A Trump Organization spokesman said the Trump family had no involvement in the merger and was always a passive investor with no management role in Skyline Builders Group.
U.S. President Donald Trump (R) and Kazakhstan President Kassym-Jomart Tokayev attend a Peace Council meeting during the 56th World Economic Forum in Davos, Switzerland, on January 22, 2026.
Harun Özalp | Anatolia | Getty Images
The U.S. government has weighed in on the search for additional tungsten resources, committing up to $1.6 billion to the Cove Goose project through the Export-Import Bank and the U.S. International Development Finance Corporation. $900 million commitment last November and $700 million commitment in February of this year. FT, which first reported Cove Kaz Capital recently reported on the Trump family’s investment in the mining project. Another $400 million was requested From the Ministry of Defense.
The government was laying the groundwork for tungsten investment before the second Trump administration began. In its acquisition announcement, Cove Kaz noted that the US Departments of Commerce and State have supported Kazakhstan’s efforts to access tungsten resources, including the Biden and Trump administration, since 2023. Cove Kaz also touched on a joint venture between President Trump and Kazakhstan President Kassym-Jomart Tokayev, which includes tungsten mining assets.

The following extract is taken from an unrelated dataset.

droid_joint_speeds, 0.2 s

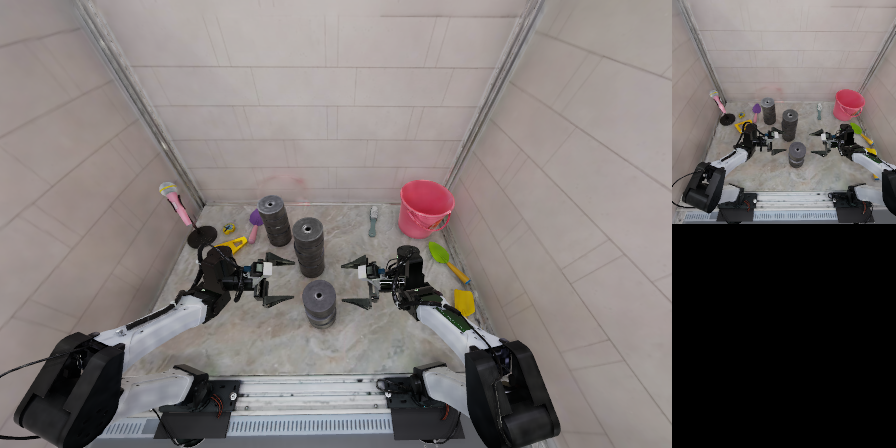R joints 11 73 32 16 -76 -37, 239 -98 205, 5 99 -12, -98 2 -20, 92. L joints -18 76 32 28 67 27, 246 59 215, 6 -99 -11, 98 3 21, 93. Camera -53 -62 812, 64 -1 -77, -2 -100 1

No matter what happens in Kazakhstan, tungsten shortages will continue to be felt until new supplies become available, which will affect the Americans in one way or another.
“For most consumers, tungsten is kind of invisible to them. But it keeps the machinery and tools that keep the economy going, so they’re going to feel that way, too,” said Evan Mills, a financial analyst who specializes in commodity and metals investments at wealth-planning firm Scholar Advising.
“Right now these Western countries are at war, they need tungsten more than ever – whether it’s for weapons or basic industrial tools – and it just so happens that the largest distributor decided at that very moment to stop distribution. That’s the real concern,” Mills said. “There’s still a good amount of this stuff out there; it’s getting harder and harder to get it from a country that no longer wants to distribute it.”
Mills said consumers don’t buy tungsten directly, so the shortage won’t show up directly on their balance sheets. “But when there are delays in construction, when construction costs go up, when the machinery behind mining, drilling and production becomes more expensive to run, they will definitely pay the price,” Mills said, referring to drill bits, saws and industrial equipment.
He said very few people looked at these critical materials until they became a serious national security threat, adding “this is it.”
D., an assistant professor of chemistry at Lebanon Valley College who specializes in polymer chemistry. Elizabeth Sterner said everyday items, including dental drills, were affected by the tungsten shortage. Those in the dentist’s chair may be especially grateful for tungsten. “Tungsten carbide-tipped dental drills make them more efficient and cause less discomfort to patients,” Sterner said.
Although tungsten isn’t directly in your smartphone, computer, or car, it plays a role in their construction; Tungsten carbide drills are used to fabricate circuit boards in most electronic devices.
If you’ve cast your line at your favorite fishing hole and come back with a good pull, thank tungsten. “Tungsten weights are used in fishing because they are less toxic than lead weights,” Sterner said.
“The prices of all these products may increase in the event of a tungsten shortage due to both tungsten shortage and the unavailability of tungsten carbide machining tools to produce these products,” he added.